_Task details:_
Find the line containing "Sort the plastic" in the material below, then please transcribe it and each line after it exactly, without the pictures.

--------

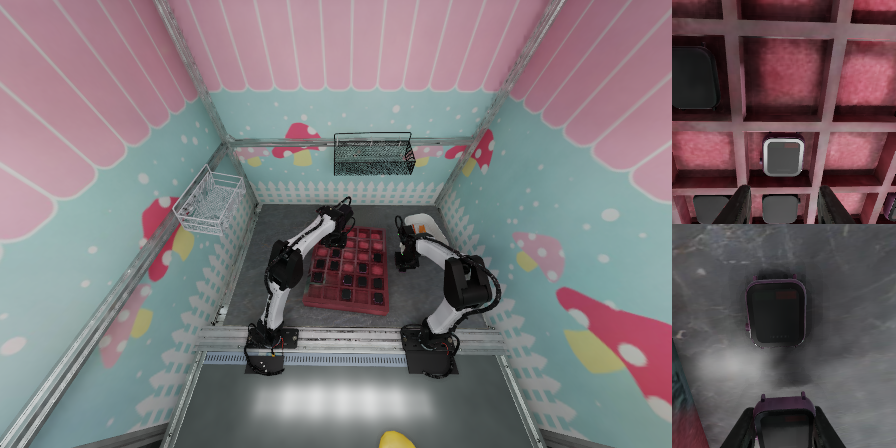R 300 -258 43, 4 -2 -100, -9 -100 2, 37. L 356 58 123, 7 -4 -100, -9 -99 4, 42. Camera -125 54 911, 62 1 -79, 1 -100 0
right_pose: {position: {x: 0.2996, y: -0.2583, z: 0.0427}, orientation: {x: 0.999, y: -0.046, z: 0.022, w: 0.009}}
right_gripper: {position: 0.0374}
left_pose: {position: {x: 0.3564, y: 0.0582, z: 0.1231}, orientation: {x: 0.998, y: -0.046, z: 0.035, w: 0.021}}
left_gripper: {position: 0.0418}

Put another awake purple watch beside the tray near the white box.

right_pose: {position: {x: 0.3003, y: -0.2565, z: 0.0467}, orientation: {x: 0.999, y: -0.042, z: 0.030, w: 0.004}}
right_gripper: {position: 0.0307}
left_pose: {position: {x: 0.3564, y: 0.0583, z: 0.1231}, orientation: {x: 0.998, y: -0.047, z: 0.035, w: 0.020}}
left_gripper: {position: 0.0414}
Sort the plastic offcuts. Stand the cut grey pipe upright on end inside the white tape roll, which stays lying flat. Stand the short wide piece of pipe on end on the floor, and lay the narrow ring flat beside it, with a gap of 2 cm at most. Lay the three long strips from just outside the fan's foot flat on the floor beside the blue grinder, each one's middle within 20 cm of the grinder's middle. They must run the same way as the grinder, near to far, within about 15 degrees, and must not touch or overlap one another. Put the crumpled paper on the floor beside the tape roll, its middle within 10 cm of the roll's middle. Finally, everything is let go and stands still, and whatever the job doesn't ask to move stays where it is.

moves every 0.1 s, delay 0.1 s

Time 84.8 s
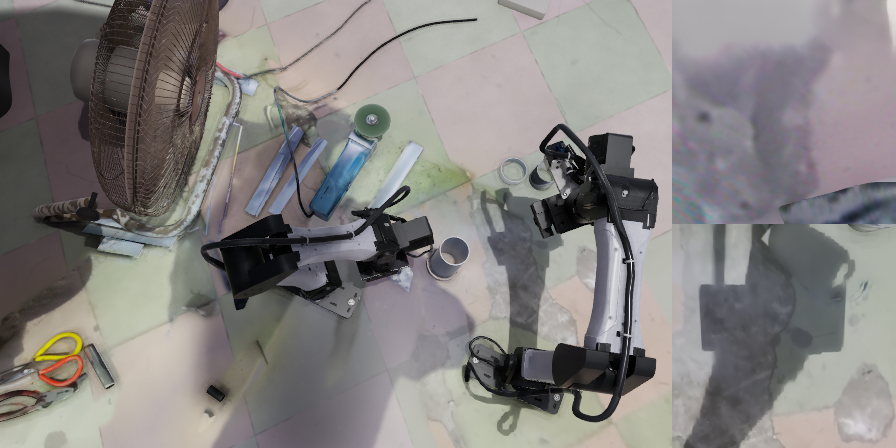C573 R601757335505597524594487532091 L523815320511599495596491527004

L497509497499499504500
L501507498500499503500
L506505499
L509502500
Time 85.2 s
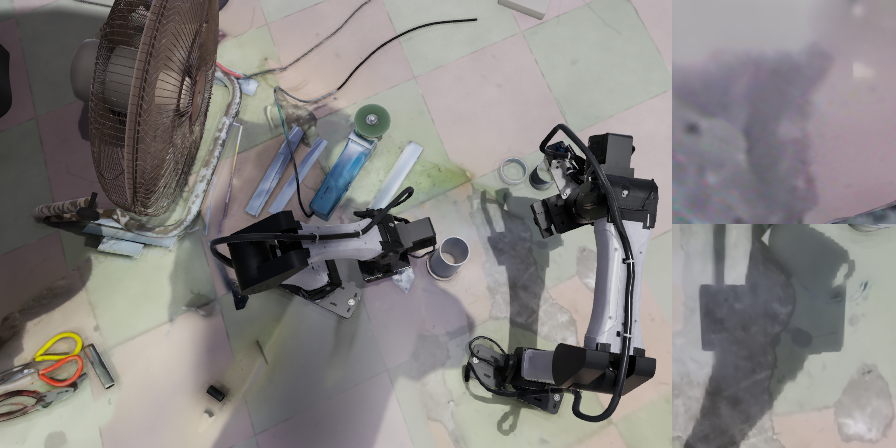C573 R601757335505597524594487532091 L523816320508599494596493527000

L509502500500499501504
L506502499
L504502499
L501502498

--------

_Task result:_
Sort the plastic offcuts. Stand the cut grey pipe upright on end inside the white tape roll, which stays lying flat. Stand the short wide piece of pipe on end on the floor, and lay the narrow ring flat beside it, with a gap of 2 cm at most. Lay the three long strips from just outside the fan's foot flat on the floor beside the blue grinder, each one's middle within 20 cm of the grinder's middle. They must run the same way as the grinder, near to far, within about 15 degrees, and must not touch or overlap one another. Put the crumpled paper on the floor beside the tape roll, its middle within 10 cm of the roll's middle. Finally, everything is let go and stands still, and whatever the job doesn't ask to move stays where it is.

moves every 0.1 s, delay 0.1 s

Time 84.8 s
C573 R601757335505597524594487532091 L523815320511599495596491527004

L497509497499499504500
L501507498500499503500
L506505499
L509502500
Time 85.2 s
C573 R601757335505597524594487532091 L523816320508599494596493527000

L509502500500499501504
L506502499
L504502499
L501502498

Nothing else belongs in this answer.